△は秘密色、○は恋色。~2人の幼馴染みを愛し、愛されてます~

蝶野ともえ

文字の大きさ
37 / 40

36話「忘れない愛しさ」

しおりを挟む




   36話「忘れない愛しさ」





 宮が澁澤と会い、そのまま目の前からいなくなってから3日が経った。
 仕事が終わり、図書館から出てきたら車を停めて宮が待っていてくれるかもしれない。そう思って扉を開けては悲しくなる事が3回も続いていた。
 その間、警察が話を聞きに来る事はあったが、宮については「ただいま捜査中なので」と、詳しくは教えてくれなかった。虹雫の話を聞いてくる警察官は、朽木くちきという男性だった。細いフレームを掛けたつり目の男で、口調も態度も真面目だが、尋問されているような気分にさせる口調で怖いなと思ってしまう。高校生の時の話も「すぐに警察に連絡していただければよかったものを」と怒られてしまい、申し訳ない思いもあったが、悲しさも感じた。脅された時の怖さと苦しみに共感もしてくれずに、話も丁寧に聞かずに説教をしてくる。
 こんな人と宮は話をしているのだろうか。
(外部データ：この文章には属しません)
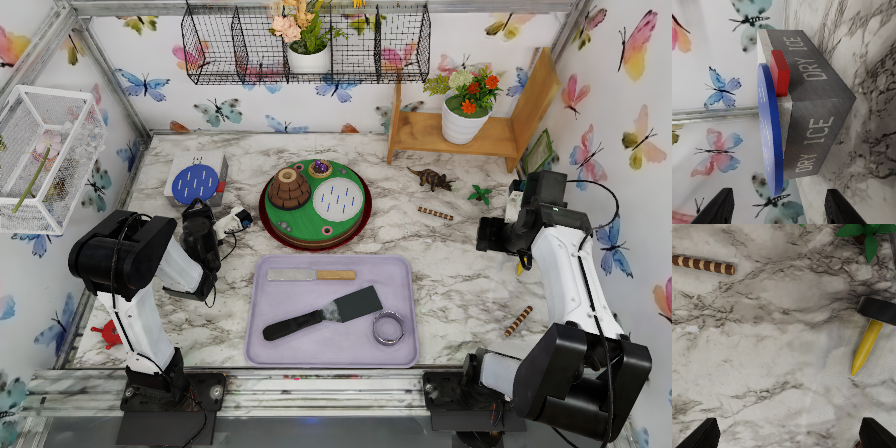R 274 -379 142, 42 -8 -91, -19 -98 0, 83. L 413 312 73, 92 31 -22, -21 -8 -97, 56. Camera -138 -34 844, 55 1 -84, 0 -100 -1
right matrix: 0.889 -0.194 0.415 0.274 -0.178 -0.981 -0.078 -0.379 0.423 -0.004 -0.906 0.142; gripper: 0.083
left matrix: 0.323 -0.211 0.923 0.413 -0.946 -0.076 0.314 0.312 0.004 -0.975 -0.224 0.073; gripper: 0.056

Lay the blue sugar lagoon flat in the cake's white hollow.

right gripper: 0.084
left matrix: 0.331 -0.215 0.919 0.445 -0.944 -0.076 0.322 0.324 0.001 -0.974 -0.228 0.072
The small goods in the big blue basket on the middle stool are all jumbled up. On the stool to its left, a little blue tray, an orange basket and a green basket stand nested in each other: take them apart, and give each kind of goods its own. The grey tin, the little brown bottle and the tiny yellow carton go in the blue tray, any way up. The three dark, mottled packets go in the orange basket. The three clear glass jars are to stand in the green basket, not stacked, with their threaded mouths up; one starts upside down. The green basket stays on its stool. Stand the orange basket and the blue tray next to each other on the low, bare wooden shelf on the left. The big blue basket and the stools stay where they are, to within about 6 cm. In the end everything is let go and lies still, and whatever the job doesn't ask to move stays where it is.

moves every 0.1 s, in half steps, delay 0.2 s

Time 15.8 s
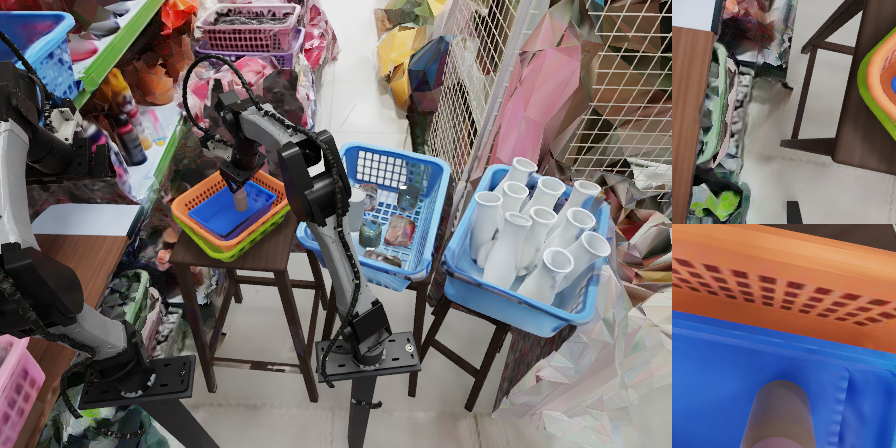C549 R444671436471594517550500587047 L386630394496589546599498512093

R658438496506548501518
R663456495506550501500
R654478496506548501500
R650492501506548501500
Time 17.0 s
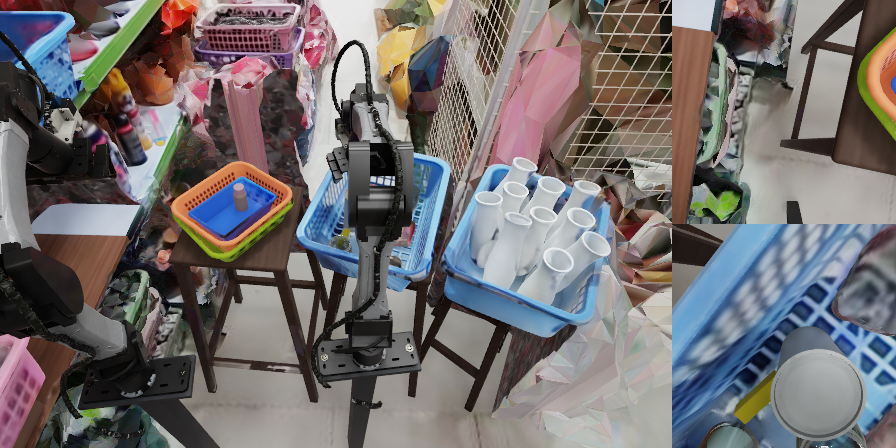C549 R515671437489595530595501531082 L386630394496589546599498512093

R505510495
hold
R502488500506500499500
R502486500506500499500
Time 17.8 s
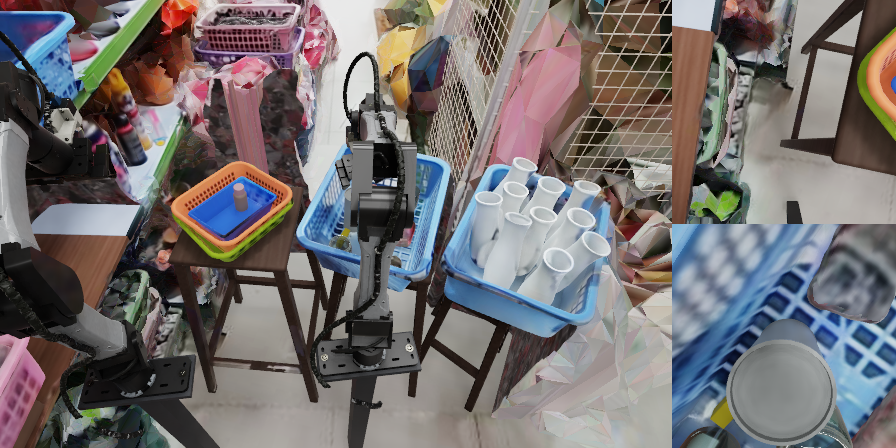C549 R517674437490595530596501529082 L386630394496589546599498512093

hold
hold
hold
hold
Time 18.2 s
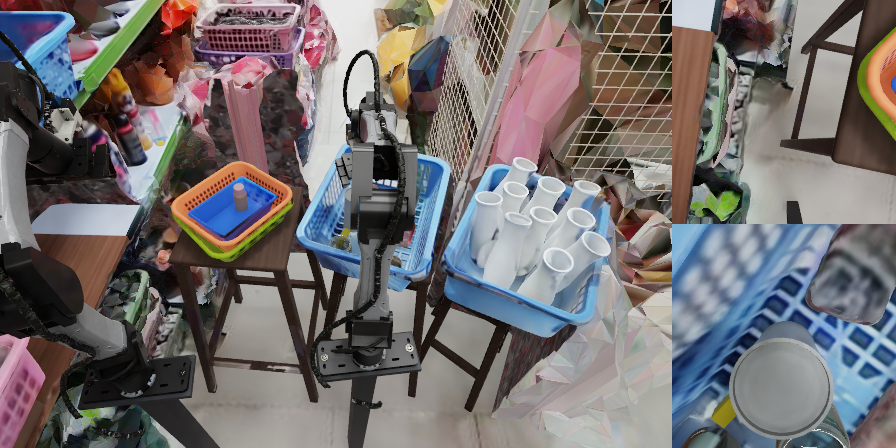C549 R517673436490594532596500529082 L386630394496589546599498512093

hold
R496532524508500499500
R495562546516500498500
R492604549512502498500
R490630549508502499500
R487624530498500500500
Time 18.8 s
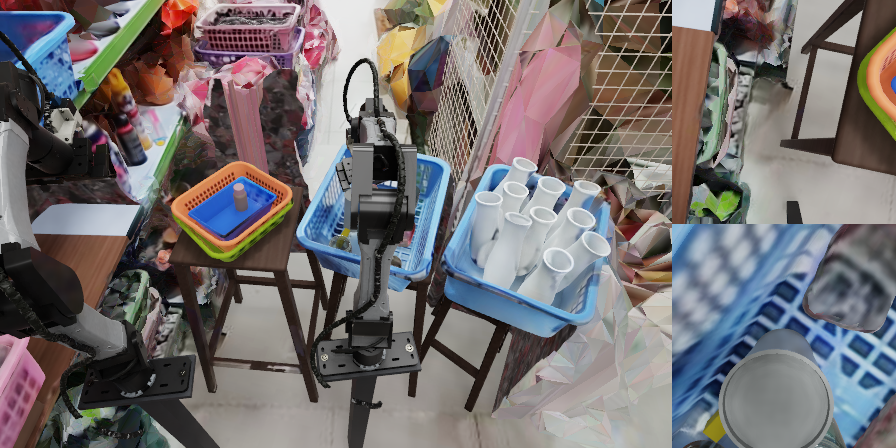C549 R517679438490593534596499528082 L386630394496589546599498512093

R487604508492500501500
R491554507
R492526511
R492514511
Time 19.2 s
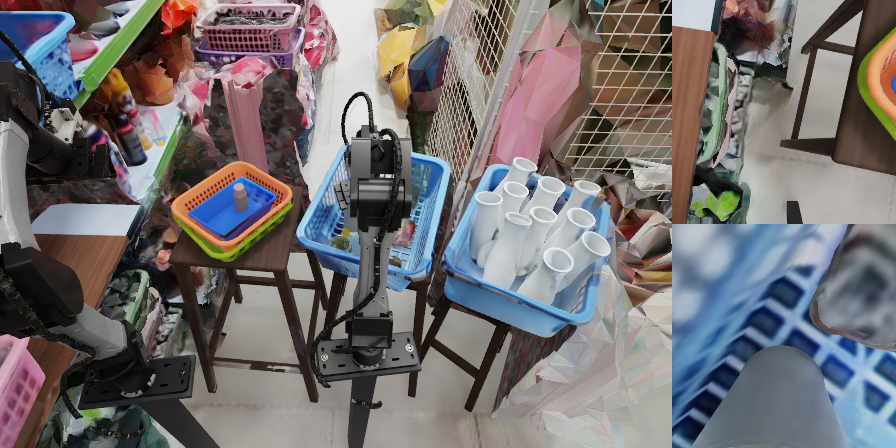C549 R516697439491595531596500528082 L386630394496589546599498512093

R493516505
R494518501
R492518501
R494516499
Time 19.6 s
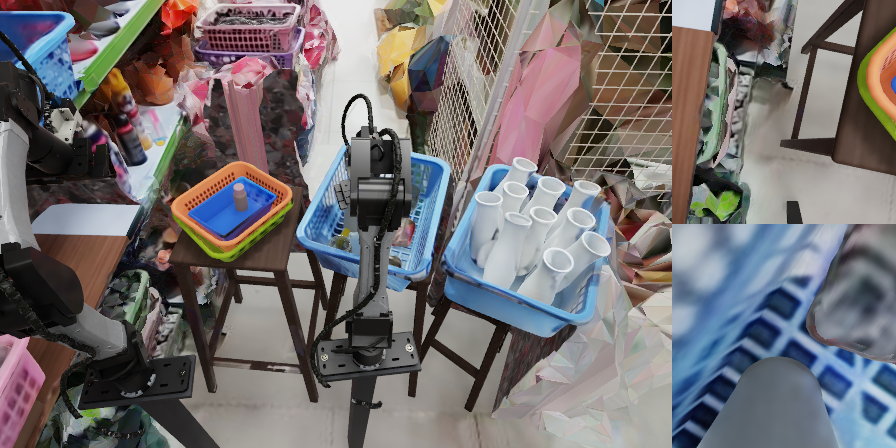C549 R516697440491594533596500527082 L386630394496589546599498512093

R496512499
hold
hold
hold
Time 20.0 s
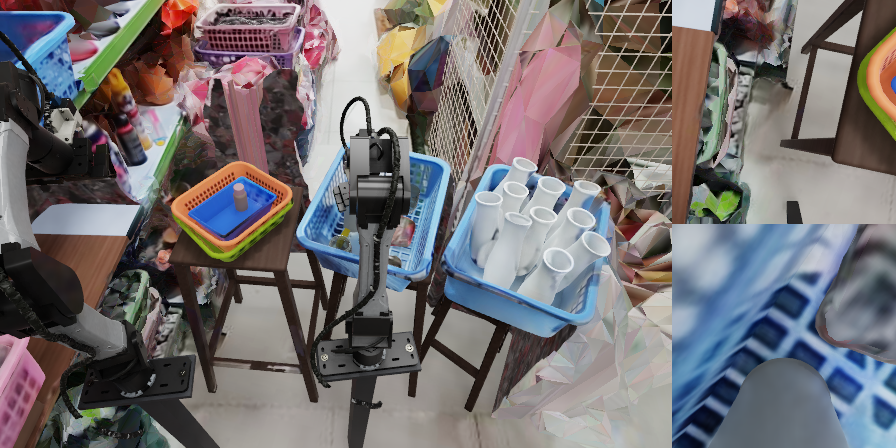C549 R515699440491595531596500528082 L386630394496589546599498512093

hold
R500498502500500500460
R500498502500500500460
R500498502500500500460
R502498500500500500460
そう思うと不安が募るばかりだった。



 そんな3日目の夜。

 何度目になるかわからないため息をついていつもの帰り道を歩く。
 と、自分の部屋の近くに差し掛かると扉の前に誰かが立っているのに気づいた。一瞬、宮だと思ってしまったが、すぐにそれは違うをわかる。彼よりも小柄で若い男性だった。黒いフード付きのジャンバーに黒いズボンという黒ずくめの恰好に少しゾワリとしてしまうが、すぐにある事に気付く。


 「……もしかして、蜥蜴さん、ですか?」
 「正解ー!すごいですね、僕は虹雫さんの事は何度か見てますけど、あなたは初対面なのに。女の勘って奴ですか?」
 「え、えぇ、……そんなところです」


 裏社会に生きる人。
 怖い雰囲気とは打って変わって、明るい口調でニコニコと笑う蜥蜴は人懐っこささえもある。
 それが逆に怖いと感じてしまうから不思議だ。そんな虹雫の気持ちを知ってか知らないふりをしているのか。蜥蜴はトコトコと虹雫に軽い歩調で近づいてくる。


 「実は、虹雫さんにプレゼントがありまして」
 「プ、プレゼントですか?」
 「はい。手出してー?」
 「え、あ、はい」


 突然の事に恐る恐る、蜥蜴の方へと手のひらを伸ばす。
 そこにポトンッと落ちてきたのは、冷たい小さな金属。どこかの鍵だった。


 「これは?」
 「それ、宮さんのうちの鍵。合鍵貰ってたんだー。いいでしょ?」
 「あ、合鍵!?」
 「嘘うそ。ビックリた?俺が勝手に合鍵作っただけー」
 「そっちの方がビックリしますけど……」


 法外の事をやすやすと行える事や、それを悪びれる事もない態度に驚き続けていると途中から呆れるしかないのか、と虹雫は苦笑しか出来なかった。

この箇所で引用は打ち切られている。